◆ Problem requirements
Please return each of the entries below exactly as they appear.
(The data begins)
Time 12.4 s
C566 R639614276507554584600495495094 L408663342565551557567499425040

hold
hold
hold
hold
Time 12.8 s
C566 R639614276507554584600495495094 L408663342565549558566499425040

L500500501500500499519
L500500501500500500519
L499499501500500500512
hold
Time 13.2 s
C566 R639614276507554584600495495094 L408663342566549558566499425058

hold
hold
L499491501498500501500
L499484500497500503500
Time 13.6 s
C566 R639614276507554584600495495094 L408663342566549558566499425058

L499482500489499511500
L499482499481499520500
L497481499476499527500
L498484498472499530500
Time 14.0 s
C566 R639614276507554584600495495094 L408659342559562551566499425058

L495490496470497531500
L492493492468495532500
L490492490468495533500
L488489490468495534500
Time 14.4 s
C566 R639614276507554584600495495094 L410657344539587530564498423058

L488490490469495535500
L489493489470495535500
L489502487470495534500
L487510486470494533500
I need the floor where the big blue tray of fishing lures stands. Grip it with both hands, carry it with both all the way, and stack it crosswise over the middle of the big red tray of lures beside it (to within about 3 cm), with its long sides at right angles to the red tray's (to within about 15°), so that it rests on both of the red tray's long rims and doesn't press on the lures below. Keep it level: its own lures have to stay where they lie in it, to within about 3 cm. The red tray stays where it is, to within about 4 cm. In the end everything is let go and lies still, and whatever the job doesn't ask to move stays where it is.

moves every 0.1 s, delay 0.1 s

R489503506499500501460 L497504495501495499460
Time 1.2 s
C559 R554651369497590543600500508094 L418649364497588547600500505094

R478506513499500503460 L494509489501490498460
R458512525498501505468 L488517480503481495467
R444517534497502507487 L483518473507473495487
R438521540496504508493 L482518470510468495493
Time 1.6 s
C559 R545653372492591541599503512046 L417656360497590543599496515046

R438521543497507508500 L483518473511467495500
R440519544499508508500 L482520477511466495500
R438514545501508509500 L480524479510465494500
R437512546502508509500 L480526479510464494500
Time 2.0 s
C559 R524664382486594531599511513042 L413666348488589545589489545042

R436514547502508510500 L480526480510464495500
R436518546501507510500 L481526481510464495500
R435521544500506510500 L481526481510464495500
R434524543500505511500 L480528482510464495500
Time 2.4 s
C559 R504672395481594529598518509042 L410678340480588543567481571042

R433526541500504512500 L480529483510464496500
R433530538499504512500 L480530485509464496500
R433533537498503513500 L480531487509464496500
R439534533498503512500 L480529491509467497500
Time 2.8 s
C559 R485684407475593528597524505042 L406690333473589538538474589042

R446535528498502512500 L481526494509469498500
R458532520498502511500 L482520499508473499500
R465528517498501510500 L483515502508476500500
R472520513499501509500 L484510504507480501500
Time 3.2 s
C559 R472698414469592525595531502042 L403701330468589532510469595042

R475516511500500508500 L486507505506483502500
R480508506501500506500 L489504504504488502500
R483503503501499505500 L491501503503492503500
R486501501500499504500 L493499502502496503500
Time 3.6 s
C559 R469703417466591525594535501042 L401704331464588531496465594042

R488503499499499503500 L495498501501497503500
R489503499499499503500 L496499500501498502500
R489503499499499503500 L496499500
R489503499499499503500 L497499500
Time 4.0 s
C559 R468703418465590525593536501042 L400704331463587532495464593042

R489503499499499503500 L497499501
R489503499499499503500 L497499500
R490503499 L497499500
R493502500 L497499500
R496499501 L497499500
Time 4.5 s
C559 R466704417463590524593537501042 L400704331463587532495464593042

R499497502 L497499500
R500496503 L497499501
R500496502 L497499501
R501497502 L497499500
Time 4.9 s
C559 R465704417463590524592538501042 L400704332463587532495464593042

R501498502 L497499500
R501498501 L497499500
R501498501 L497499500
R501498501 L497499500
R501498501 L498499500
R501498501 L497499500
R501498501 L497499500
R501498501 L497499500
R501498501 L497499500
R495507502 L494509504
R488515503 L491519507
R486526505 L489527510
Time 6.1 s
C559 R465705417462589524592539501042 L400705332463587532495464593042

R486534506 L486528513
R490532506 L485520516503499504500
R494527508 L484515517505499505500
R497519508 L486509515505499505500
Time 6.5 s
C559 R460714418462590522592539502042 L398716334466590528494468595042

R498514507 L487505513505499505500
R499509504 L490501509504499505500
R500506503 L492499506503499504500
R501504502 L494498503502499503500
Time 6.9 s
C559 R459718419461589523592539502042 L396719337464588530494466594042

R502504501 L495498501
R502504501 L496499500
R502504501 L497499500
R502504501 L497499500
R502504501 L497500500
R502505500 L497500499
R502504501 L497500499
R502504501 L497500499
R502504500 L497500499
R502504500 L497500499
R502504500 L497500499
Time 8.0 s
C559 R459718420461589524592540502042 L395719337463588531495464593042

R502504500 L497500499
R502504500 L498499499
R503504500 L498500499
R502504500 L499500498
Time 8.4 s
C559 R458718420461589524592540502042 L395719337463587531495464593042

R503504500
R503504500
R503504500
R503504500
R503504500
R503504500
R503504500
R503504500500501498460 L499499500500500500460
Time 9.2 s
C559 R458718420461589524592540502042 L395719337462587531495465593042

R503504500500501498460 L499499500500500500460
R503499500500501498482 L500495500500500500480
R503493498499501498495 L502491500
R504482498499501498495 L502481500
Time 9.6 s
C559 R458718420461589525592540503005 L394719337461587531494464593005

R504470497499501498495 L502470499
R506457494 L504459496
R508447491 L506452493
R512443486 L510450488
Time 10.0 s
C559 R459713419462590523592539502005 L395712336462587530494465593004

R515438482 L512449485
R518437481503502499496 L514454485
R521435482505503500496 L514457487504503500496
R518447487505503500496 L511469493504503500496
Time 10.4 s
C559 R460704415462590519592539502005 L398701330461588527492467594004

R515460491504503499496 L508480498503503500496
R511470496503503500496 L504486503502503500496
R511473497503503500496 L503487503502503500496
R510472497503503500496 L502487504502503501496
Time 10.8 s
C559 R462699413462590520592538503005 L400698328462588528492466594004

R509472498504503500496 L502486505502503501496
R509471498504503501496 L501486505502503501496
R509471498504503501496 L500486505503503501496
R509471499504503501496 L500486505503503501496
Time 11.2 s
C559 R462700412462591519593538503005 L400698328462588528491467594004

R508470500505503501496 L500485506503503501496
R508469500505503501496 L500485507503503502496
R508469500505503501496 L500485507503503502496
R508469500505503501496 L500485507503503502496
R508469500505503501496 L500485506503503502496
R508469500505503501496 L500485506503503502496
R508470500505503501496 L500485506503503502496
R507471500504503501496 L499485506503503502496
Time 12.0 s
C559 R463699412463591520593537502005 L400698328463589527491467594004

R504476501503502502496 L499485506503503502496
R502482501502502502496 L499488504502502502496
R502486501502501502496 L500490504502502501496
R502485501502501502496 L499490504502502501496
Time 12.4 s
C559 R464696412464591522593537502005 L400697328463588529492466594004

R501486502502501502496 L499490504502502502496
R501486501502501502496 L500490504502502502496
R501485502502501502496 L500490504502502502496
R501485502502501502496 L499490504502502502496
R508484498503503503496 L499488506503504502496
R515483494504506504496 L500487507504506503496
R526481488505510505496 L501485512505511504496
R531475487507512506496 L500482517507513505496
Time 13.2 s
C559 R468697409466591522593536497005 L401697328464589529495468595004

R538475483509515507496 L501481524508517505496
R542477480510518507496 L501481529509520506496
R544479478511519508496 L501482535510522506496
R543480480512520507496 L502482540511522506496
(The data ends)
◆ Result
Time 12.4 s
C566 R639614276507554584600495495094 L408663342565551557567499425040

hold
hold
hold
hold
Time 12.8 s
C566 R639614276507554584600495495094 L408663342565549558566499425040

L500500501500500499519
L500500501500500500519
L499499501500500500512
hold
Time 13.2 s
C566 R639614276507554584600495495094 L408663342566549558566499425058

hold
hold
L499491501498500501500
L499484500497500503500
Time 13.6 s
C566 R639614276507554584600495495094 L408663342566549558566499425058

L499482500489499511500
L499482499481499520500
L497481499476499527500
L498484498472499530500
Time 14.0 s
C566 R639614276507554584600495495094 L408659342559562551566499425058

L495490496470497531500
L492493492468495532500
L490492490468495533500
L488489490468495534500
Time 14.4 s
C566 R639614276507554584600495495094 L410657344539587530564498423058

L488490490469495535500
L489493489470495535500
L489502487470495534500
L487510486470494533500
I need the floor where the big blue tray of fishing lures stands. Grip it with both hands, carry it with both all the way, and stack it crosswise over the middle of the big red tray of lures beside it (to within about 3 cm), with its long sides at right angles to the red tray's (to within about 15°), so that it rests on both of the red tray's long rims and doesn't press on the lures below. Keep it level: its own lures have to stay where they lie in it, to within about 3 cm. The red tray stays where it is, to within about 4 cm. In the end everything is let go and lies still, and whatever the job doesn't ask to move stays where it is.

moves every 0.1 s, delay 0.1 s

R489503506499500501460 L497504495501495499460
Time 1.2 s
C559 R554651369497590543600500508094 L418649364497588547600500505094

R478506513499500503460 L494509489501490498460
R458512525498501505468 L488517480503481495467
R444517534497502507487 L483518473507473495487
R438521540496504508493 L482518470510468495493
Time 1.6 s
C559 R545653372492591541599503512046 L417656360497590543599496515046

R438521543497507508500 L483518473511467495500
R440519544499508508500 L482520477511466495500
R438514545501508509500 L480524479510465494500
R437512546502508509500 L480526479510464494500
Time 2.0 s
C559 R524664382486594531599511513042 L413666348488589545589489545042

R436514547502508510500 L480526480510464495500
R436518546501507510500 L481526481510464495500
R435521544500506510500 L481526481510464495500
R434524543500505511500 L480528482510464495500
Time 2.4 s
C559 R504672395481594529598518509042 L410678340480588543567481571042

R433526541500504512500 L480529483510464496500
R433530538499504512500 L480530485509464496500
R433533537498503513500 L480531487509464496500
R439534533498503512500 L480529491509467497500
Time 2.8 s
C559 R485684407475593528597524505042 L406690333473589538538474589042

R446535528498502512500 L481526494509469498500
R458532520498502511500 L482520499508473499500
R465528517498501510500 L483515502508476500500
R472520513499501509500 L484510504507480501500
Time 3.2 s
C559 R472698414469592525595531502042 L403701330468589532510469595042

R475516511500500508500 L486507505506483502500
R480508506501500506500 L489504504504488502500
R483503503501499505500 L491501503503492503500
R486501501500499504500 L493499502502496503500
Time 3.6 s
C559 R469703417466591525594535501042 L401704331464588531496465594042

R488503499499499503500 L495498501501497503500
R489503499499499503500 L496499500501498502500
R489503499499499503500 L496499500
R489503499499499503500 L497499500
Time 4.0 s
C559 R468703418465590525593536501042 L400704331463587532495464593042

R489503499499499503500 L497499501
R489503499499499503500 L497499500
R490503499 L497499500
R493502500 L497499500
R496499501 L497499500
Time 4.5 s
C559 R466704417463590524593537501042 L400704331463587532495464593042

R499497502 L497499500
R500496503 L497499501
R500496502 L497499501
R501497502 L497499500
Time 4.9 s
C559 R465704417463590524592538501042 L400704332463587532495464593042

R501498502 L497499500
R501498501 L497499500
R501498501 L497499500
R501498501 L497499500
R501498501 L498499500
R501498501 L497499500
R501498501 L497499500
R501498501 L497499500
R501498501 L497499500
R495507502 L494509504
R488515503 L491519507
R486526505 L489527510
Time 6.1 s
C559 R465705417462589524592539501042 L400705332463587532495464593042

R486534506 L486528513
R490532506 L485520516503499504500
R494527508 L484515517505499505500
R497519508 L486509515505499505500
Time 6.5 s
C559 R460714418462590522592539502042 L398716334466590528494468595042

R498514507 L487505513505499505500
R499509504 L490501509504499505500
R500506503 L492499506503499504500
R501504502 L494498503502499503500
Time 6.9 s
C559 R459718419461589523592539502042 L396719337464588530494466594042

R502504501 L495498501
R502504501 L496499500
R502504501 L497499500
R502504501 L497499500
R502504501 L497500500
R502505500 L497500499
R502504501 L497500499
R502504501 L497500499
R502504500 L497500499
R502504500 L497500499
R502504500 L497500499
Time 8.0 s
C559 R459718420461589524592540502042 L395719337463588531495464593042

R502504500 L497500499
R502504500 L498499499
R503504500 L498500499
R502504500 L499500498
Time 8.4 s
C559 R458718420461589524592540502042 L395719337463587531495464593042

R503504500
R503504500
R503504500
R503504500
R503504500
R503504500
R503504500
R503504500500501498460 L499499500500500500460
Time 9.2 s
C559 R458718420461589524592540502042 L395719337462587531495465593042

R503504500500501498460 L499499500500500500460
R503499500500501498482 L500495500500500500480
R503493498499501498495 L502491500
R504482498499501498495 L502481500
Time 9.6 s
C559 R458718420461589525592540503005 L394719337461587531494464593005

R504470497499501498495 L502470499
R506457494 L504459496
R508447491 L506452493
R512443486 L510450488
Time 10.0 s
C559 R459713419462590523592539502005 L395712336462587530494465593004

R515438482 L512449485
R518437481503502499496 L514454485
R521435482505503500496 L514457487504503500496
R518447487505503500496 L511469493504503500496
Time 10.4 s
C559 R460704415462590519592539502005 L398701330461588527492467594004

R515460491504503499496 L508480498503503500496
R511470496503503500496 L504486503502503500496
R511473497503503500496 L503487503502503500496
R510472497503503500496 L502487504502503501496
Time 10.8 s
C559 R462699413462590520592538503005 L400698328462588528492466594004

R509472498504503500496 L502486505502503501496
R509471498504503501496 L501486505502503501496
R509471498504503501496 L500486505503503501496
R509471499504503501496 L500486505503503501496
Time 11.2 s
C559 R462700412462591519593538503005 L400698328462588528491467594004

R508470500505503501496 L500485506503503501496
R508469500505503501496 L500485507503503502496
R508469500505503501496 L500485507503503502496
R508469500505503501496 L500485507503503502496
R508469500505503501496 L500485506503503502496
R508469500505503501496 L500485506503503502496
R508470500505503501496 L500485506503503502496
R507471500504503501496 L499485506503503502496
Time 12.0 s
C559 R463699412463591520593537502005 L400698328463589527491467594004

R504476501503502502496 L499485506503503502496
R502482501502502502496 L499488504502502502496
R502486501502501502496 L500490504502502501496
R502485501502501502496 L499490504502502501496
Time 12.4 s
C559 R464696412464591522593537502005 L400697328463588529492466594004

R501486502502501502496 L499490504502502502496
R501486501502501502496 L500490504502502502496
R501485502502501502496 L500490504502502502496
R501485502502501502496 L499490504502502502496
R508484498503503503496 L499488506503504502496
R515483494504506504496 L500487507504506503496
R526481488505510505496 L501485512505511504496
R531475487507512506496 L500482517507513505496
Time 13.2 s
C559 R468697409466591522593536497005 L401697328464589529495468595004

R538475483509515507496 L501481524508517505496
R542477480510518507496 L501481529509520506496
R544479478511519508496 L501482535510522506496
R543480480512520507496 L502482540511522506496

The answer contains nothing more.